J'écris parce qu'il faut que je me tourne quelque part, que j'essaie d'enlever un poids.
Je fais tout ce que je peux pour tenir le coup. Je ne suis pas du genre à m'effondrer aux défis de la vie mais là, la charge est trop lourde.
Premièrement Lui. À 35 ans j'ai trouvé le grand Amour. Je me disais qu'il ne faut pas désespérer, que tout arrive, je m'émerveillais. Il disait n'avoir jamais aimé comme ça, que j'étais la femme de sa vie, tout ce qu'il avait toujours cherché. On avait beaucoup en commun, on faisait l'amour à merveille. Moi qui n'ai fait qu'errer je pensais toucher enfin à mon port. J'étais sûre que toujours, toujours quand il serait fatigué ou triste il viendrait comme ça poser sa tête sur mon ventre et m'entourer de ses bras. Je pensais qu'on vieillirait doucement ensemble. Il le disait d'ailleurs : "Ce qui me rassure est de penser que tu seras toujours là".
Moments difficiles. Épreuves. Au lieu de se retourner vers moi il s'est éloigné. J'ai tâché de le ramener, de lui faire saisir qu'il fallait qu'il compte sur moi. Il m'a dit qu'il avait besoin d'être seul. Il m'a dit qu'il n'avait de place pour personne dans sa vie. Je me suis retirée l'âme en peine.

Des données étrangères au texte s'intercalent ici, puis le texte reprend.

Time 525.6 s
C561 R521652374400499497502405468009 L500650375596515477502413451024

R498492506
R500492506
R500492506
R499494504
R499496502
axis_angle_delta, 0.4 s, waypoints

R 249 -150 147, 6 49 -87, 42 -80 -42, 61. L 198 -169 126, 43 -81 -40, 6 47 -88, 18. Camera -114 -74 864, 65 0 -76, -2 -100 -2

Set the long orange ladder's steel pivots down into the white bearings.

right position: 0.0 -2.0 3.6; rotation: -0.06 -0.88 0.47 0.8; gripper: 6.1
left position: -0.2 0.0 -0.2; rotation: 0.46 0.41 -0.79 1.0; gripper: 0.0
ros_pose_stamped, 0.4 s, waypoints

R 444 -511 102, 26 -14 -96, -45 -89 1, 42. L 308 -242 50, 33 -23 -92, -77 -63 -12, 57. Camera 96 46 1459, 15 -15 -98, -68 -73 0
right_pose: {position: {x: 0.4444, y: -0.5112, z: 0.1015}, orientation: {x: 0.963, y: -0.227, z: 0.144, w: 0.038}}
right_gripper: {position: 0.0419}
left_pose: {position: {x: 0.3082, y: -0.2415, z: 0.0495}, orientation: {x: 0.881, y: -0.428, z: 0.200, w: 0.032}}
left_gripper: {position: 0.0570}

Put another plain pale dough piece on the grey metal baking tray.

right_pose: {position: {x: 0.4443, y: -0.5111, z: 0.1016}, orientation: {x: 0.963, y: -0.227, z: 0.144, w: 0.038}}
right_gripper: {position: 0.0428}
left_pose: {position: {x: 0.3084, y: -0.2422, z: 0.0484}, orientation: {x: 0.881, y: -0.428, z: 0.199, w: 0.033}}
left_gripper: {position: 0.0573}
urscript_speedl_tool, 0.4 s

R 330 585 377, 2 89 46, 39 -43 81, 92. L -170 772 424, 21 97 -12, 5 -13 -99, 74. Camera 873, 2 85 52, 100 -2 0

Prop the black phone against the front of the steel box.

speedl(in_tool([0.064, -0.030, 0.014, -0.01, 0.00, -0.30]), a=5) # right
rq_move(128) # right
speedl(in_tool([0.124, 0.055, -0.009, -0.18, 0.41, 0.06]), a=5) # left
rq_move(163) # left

Il est venu à nouveau vers moi quelques fois, me disant qu'il m'aimait, qu'il ne comprenait pas pourquoi il agissait ainsi, que je lui manquais, versant une larme de trop d'émotion, me regardant dans les yeux. Il redisparaissait pour plusieurs semaines.
En même temps je me suis mise à perdre mes cheveux par poignées. Ça fait un an maintenant. Je crois devenir folle. Mes cheveux ont diminué des trois-quarts. Je n'en dors plus. Je sombre dans la terreur.
J'ai l'impression d'avoir fait un long, long, long chemin plein d'obstacles - parce que nous deux ce n'était pas gagné d'avance; je me suis battue - en fixant à l'horizon la prairie verte où je pourrais enfin m'arrêter. Je tenais le coup en regardant devant moi. Et au moment où je mets enfin le pied dessus, envahie d'une bouffée de bonheur pur, mérité, l'image se dissipe et il ne reste encore que ce chemin sombre et froid, paysage désolé, sans plus d'horizon.
Il m'a appelée il y a moins d'un mois parce que c'était l'anniversaire de notre histoire : quatre ans. Pour me dire "Je voulais te dire que je n'oublie pas; j'y pense". Il m'a appelée il y a dix jours quand il savait que je n'y étais pas pour me laisser sur mon répondeur les notes d'une mélodie qu'il venait de composer.
Je n'ai pas rappelé. Je n'en peux plus de souffrance vive.
Mais je le vois partout.
En même temps j'ai peur qu'il ne survienne à l'improviste. Quel regard jettera-t-il sur moi avec mon problème de cheveux ?
Il y a quatre ou cinq mois à peine il me disait encore... "Si tu veux tu t'arrêteras de travailler. Je gagne bien assez pour deux ! Je te l'offre."
Vraiment l'impression que ma vie s'effrite entre mes mains.